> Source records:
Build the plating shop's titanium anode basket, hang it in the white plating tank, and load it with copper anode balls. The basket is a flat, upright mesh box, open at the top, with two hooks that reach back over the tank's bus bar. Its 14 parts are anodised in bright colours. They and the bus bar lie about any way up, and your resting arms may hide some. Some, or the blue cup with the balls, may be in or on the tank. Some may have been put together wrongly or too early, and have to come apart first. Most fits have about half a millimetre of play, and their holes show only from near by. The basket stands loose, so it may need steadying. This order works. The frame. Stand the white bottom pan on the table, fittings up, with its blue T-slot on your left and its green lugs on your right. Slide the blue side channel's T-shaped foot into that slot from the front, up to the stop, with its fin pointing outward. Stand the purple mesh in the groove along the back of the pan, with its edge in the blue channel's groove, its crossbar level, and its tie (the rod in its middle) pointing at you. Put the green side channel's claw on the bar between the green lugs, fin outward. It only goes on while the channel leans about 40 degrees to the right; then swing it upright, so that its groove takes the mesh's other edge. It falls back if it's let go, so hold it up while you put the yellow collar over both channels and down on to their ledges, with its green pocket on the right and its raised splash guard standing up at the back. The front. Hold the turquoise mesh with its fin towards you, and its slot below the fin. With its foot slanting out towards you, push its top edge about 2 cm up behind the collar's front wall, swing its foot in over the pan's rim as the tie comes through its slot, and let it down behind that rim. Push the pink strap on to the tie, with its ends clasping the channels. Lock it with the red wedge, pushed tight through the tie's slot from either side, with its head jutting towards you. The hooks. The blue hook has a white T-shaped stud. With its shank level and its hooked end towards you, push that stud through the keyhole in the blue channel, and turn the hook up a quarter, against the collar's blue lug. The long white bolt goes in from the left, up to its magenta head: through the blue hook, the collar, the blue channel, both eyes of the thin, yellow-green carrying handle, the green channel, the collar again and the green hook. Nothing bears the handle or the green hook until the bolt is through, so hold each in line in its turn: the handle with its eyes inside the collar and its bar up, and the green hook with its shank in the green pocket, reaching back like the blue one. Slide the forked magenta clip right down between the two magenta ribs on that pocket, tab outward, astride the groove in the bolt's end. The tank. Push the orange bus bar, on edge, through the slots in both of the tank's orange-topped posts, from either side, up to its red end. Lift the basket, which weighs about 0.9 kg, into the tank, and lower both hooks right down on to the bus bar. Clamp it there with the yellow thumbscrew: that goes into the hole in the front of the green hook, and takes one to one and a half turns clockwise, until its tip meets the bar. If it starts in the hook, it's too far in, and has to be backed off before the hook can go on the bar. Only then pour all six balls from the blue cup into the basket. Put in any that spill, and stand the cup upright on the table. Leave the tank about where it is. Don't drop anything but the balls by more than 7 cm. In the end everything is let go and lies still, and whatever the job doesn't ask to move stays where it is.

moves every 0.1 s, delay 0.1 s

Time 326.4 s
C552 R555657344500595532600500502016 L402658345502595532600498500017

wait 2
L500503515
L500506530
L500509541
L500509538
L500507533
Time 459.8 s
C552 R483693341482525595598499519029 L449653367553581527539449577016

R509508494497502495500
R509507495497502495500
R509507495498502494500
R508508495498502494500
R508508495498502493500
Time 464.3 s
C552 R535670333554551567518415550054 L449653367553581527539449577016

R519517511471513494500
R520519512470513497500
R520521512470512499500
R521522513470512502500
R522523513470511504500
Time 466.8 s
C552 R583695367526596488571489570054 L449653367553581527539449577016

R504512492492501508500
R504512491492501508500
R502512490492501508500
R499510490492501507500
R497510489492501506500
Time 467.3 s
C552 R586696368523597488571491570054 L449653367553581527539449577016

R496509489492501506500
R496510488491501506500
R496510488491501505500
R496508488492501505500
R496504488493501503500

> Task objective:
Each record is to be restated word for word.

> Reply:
Build the plating shop's titanium anode basket, hang it in the white plating tank, and load it with copper anode balls. The basket is a flat, upright mesh box, open at the top, with two hooks that reach back over the tank's bus bar. Its 14 parts are anodised in bright colours. They and the bus bar lie about any way up, and your resting arms may hide some. Some, or the blue cup with the balls, may be in or on the tank. Some may have been put together wrongly or too early, and have to come apart first. Most fits have about half a millimetre of play, and their holes show only from near by. The basket stands loose, so it may need steadying. This order works. The frame. Stand the white bottom pan on the table, fittings up, with its blue T-slot on your left and its green lugs on your right. Slide the blue side channel's T-shaped foot into that slot from the front, up to the stop, with its fin pointing outward. Stand the purple mesh in the groove along the back of the pan, with its edge in the blue channel's groove, its crossbar level, and its tie (the rod in its middle) pointing at you. Put the green side channel's claw on the bar between the green lugs, fin outward. It only goes on while the channel leans about 40 degrees to the right; then swing it upright, so that its groove takes the mesh's other edge. It falls back if it's let go, so hold it up while you put the yellow collar over both channels and down on to their ledges, with its green pocket on the right and its raised splash guard standing up at the back. The front. Hold the turquoise mesh with its fin towards you, and its slot below the fin. With its foot slanting out towards you, push its top edge about 2 cm up behind the collar's front wall, swing its foot in over the pan's rim as the tie comes through its slot, and let it down behind that rim. Push the pink strap on to the tie, with its ends clasping the channels. Lock it with the red wedge, pushed tight through the tie's slot from either side, with its head jutting towards you. The hooks. The blue hook has a white T-shaped stud. With its shank level and its hooked end towards you, push that stud through the keyhole in the blue channel, and turn the hook up a quarter, against the collar's blue lug. The long white bolt goes in from the left, up to its magenta head: through the blue hook, the collar, the blue channel, both eyes of the thin, yellow-green carrying handle, the green channel, the collar again and the green hook. Nothing bears the handle or the green hook until the bolt is through, so hold each in line in its turn: the handle with its eyes inside the collar and its bar up, and the green hook with its shank in the green pocket, reaching back like the blue one. Slide the forked magenta clip right down between the two magenta ribs on that pocket, tab outward, astride the groove in the bolt's end. The tank. Push the orange bus bar, on edge, through the slots in both of the tank's orange-topped posts, from either side, up to its red end. Lift the basket, which weighs about 0.9 kg, into the tank, and lower both hooks right down on to the bus bar. Clamp it there with the yellow thumbscrew: that goes into the hole in the front of the green hook, and takes one to one and a half turns clockwise, until its tip meets the bar. If it starts in the hook, it's too far in, and has to be backed off before the hook can go on the bar. Only then pour all six balls from the blue cup into the basket. Put in any that spill, and stand the cup upright on the table. Leave the tank about where it is. Don't drop anything but the balls by more than 7 cm. In the end everything is let go and lies still, and whatever the job doesn't ask to move stays where it is.

moves every 0.1 s, delay 0.1 s

Time 326.4 s
C552 R555657344500595532600500502016 L402658345502595532600498500017

wait 2
L500503515
L500506530
L500509541
L500509538
L500507533
Time 459.8 s
C552 R483693341482525595598499519029 L449653367553581527539449577016

R509508494497502495500
R509507495497502495500
R509507495498502494500
R508508495498502494500
R508508495498502493500
Time 464.3 s
C552 R535670333554551567518415550054 L449653367553581527539449577016

R519517511471513494500
R520519512470513497500
R520521512470512499500
R521522513470512502500
R522523513470511504500
Time 466.8 s
C552 R583695367526596488571489570054 L449653367553581527539449577016

R504512492492501508500
R504512491492501508500
R502512490492501508500
R499510490492501507500
R497510489492501506500
Time 467.3 s
C552 R586696368523597488571491570054 L449653367553581527539449577016

R496509489492501506500
R496510488491501506500
R496510488491501505500
R496508488492501505500
R496504488493501503500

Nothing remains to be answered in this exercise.